When they analyzed the data from autopsy studies that had reported small, incidentally found papillary thyroid cancer in patients who had died of other causes, they did not find any significant difference between women and men. (14% of women and 11% of men had papillary thyroid cancer only discovered at autopsy)

The findings of this study do not support that women get thyroid cancer more often than men. Papillary thyroid cancer found at autopsy was similar between genders in autopsy studies. The difference between genders was due to detection of small papillary thyroid cancers more often in women. However, the increased detection in women was not associated with an improvement in survival, which is similar in both sexes.

These findings are very important for patients and their physicians. The ideal use of the advanced tools we have to evaluate thyroid abnormalities should be tailored to lead to early detection and treatment of clinically important cancers while avoiding overdetection and unnecessary treatment of clinically insignificant ones. The physicians should have a clear discussion with their patients about the risks, benefits, and extent of evaluation using the current guidelines.

—Ebru Sulanc, MD


SEER: Surveillance, Epidemiology and End Results program, a nation-wide anonymous cancer registry generated by the National Cancer Institute that contains information on 26% of the United States population. Website:

National Cancer Institute (NCI): a part of the National Institutes of Health in Bethesda, MD, the NCI is the federal government’s primary agency for cancer research and training.
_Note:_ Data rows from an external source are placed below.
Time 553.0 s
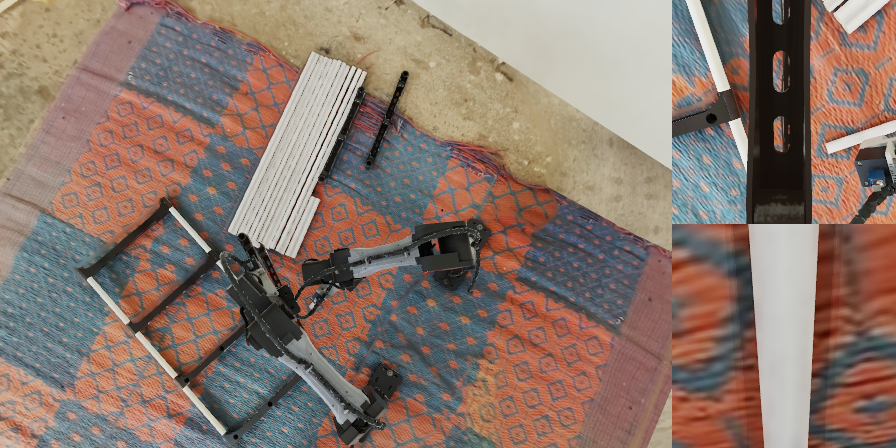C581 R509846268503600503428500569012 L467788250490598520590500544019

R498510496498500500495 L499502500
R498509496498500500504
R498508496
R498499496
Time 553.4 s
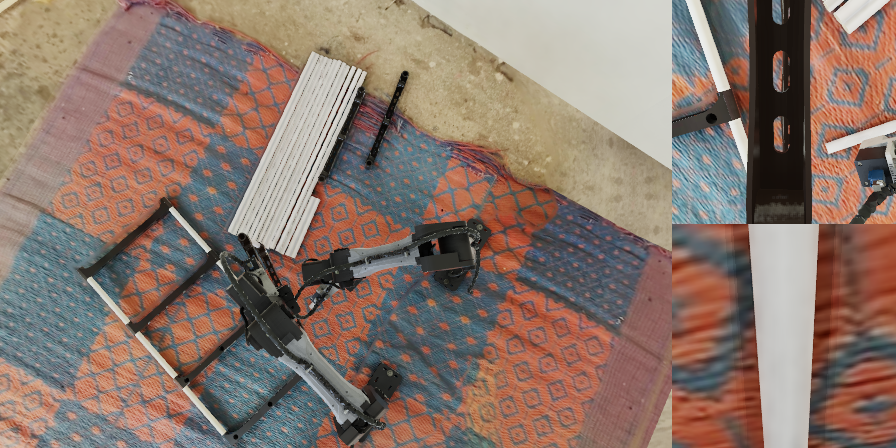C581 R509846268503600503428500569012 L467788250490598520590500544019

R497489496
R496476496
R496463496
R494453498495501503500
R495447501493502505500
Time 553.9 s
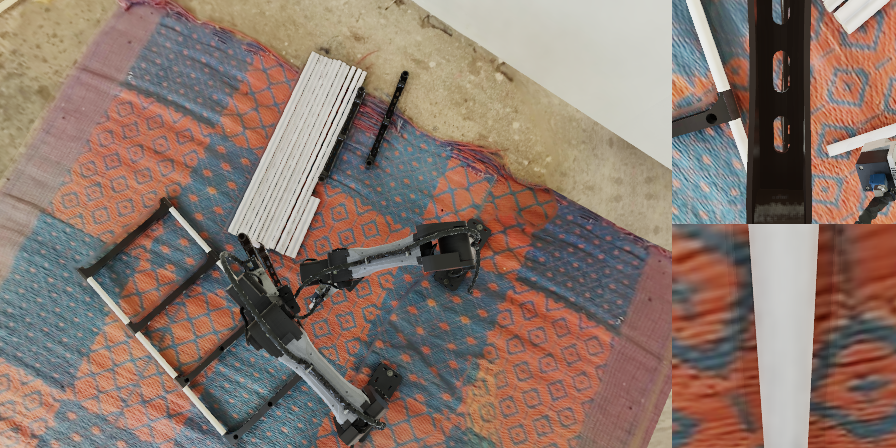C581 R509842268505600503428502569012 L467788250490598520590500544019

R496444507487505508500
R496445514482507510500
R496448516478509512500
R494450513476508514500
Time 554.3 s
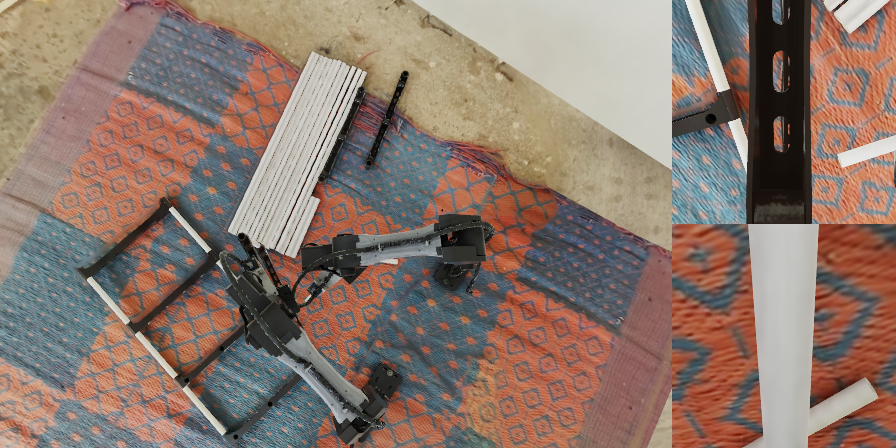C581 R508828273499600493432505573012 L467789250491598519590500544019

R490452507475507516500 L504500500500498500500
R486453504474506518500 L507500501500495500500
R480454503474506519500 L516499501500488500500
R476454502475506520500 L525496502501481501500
Papillary thyroid cancer: the most common type of thyroid cancer. There are 4 variants of papillary thyroid cancer: classic, follicular, tall-cell and noninvasive follicular thyroid neoplasm with papillary-like nuclear features (NIFTP).

Anaplastic thyroid cancer: a very rare but very aggressive type of thyroid cancer. In contrast to all other types of thyroid cancer, most patients with anaplastic thyroid cancer die of their cancer and do so within a few years.

Medullary thyroid cancer: a relatively rare type of thyroid cancer that often runs in families. Medullary cancer arises from the C-cells in the thyroid.